En general, el incremento de la deuda ha superado el aumento de los activos, de modo que el porcentaje que representa la deuda sobre el valor total del patrimonio ha aumentado; y ello en especial para los colectivos de menor renta. El 20% de hogares con renta inferior que tenían deudas pendientes, en sólo tres años se ha incrementado un 50%, duplicándose, siempre en términos constantes (euros del 2005) la media del valor de su deuda. De nuevo, para estos hogares más pobres endeudados el peso de la deuda ha pasado de representar el 104% de su renta en el 2002 al 143% en el 2005. Y para mayor alarma: con ratios de deuda que triplican los ingresos del hogar, en el 2002 se computaba el 34,5% de las familias más pobres en renta y en el 2005 la cifra era del 42,6%.

Esto es, de la mitad de los hogares más pobres en renta que estaban endeudados (casi dos terceras partes del total), los pagos por sus deudas vivas suponían más del 40% de sus ingresos anuales. Por edades del cabeza de familia, de nuevo los más jóvenes se han llevado la peor parte: la mediana de su deuda ha aumentado en casi un 80% en términos reales.

EN RESUMEN: tamaño crecimiento de la desigualdad, tanto en renta, como en riqueza, como en capacidades de financiar las deudas pendientes, que se ha producido en España en tan breve espacio de tiempo, no nos debiera de dejar indiferentes. Su tratamiento exige responsabilidad en un momento como el actual de rebajas fiscales electorales y de abrazo indiscriminado de nuestros sistemas impositivos al denominado dualismo fiscal por el que se renuncia a la progresividad tributaria.

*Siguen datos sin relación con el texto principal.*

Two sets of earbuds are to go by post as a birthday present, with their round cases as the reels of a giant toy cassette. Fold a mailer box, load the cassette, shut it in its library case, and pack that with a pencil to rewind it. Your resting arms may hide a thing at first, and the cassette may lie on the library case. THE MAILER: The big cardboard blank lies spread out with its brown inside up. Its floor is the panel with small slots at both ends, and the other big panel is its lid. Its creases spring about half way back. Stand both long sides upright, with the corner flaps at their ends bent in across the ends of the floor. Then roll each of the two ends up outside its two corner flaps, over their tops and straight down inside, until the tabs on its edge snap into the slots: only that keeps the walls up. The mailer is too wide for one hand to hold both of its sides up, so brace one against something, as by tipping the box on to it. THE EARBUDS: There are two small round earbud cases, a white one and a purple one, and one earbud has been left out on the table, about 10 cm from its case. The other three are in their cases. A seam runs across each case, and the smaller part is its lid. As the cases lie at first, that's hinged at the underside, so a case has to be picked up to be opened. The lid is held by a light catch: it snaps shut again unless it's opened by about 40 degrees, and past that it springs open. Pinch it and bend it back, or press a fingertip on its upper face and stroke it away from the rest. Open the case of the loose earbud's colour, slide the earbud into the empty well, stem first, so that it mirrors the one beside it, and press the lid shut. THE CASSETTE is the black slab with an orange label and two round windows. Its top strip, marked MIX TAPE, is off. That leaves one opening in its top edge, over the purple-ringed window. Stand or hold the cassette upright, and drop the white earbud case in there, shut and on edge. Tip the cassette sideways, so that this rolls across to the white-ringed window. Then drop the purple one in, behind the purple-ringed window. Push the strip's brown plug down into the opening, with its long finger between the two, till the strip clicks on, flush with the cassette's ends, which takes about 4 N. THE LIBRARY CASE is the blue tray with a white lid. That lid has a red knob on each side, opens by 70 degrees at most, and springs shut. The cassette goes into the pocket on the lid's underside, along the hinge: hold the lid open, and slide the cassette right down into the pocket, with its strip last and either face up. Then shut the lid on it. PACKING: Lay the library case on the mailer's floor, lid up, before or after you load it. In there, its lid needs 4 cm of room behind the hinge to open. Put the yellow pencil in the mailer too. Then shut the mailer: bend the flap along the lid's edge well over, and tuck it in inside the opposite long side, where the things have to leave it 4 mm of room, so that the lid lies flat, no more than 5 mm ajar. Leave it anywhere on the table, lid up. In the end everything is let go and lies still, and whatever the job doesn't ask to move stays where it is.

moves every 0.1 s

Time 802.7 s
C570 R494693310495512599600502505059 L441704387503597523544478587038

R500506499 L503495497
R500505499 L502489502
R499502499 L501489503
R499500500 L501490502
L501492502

Y en la actuación necesaria para su corrección, la situación descrita reclama políticas públicas con menos universalismo populista (cheques por nacimiento y leyes de dependencia universales) y más orientación de cualesquiera sean los recursos públicos disponibles a un gasto más selectivo, ligado al test de medios y a la prueba de necesidad, para mejorar su efectividad redistributiva.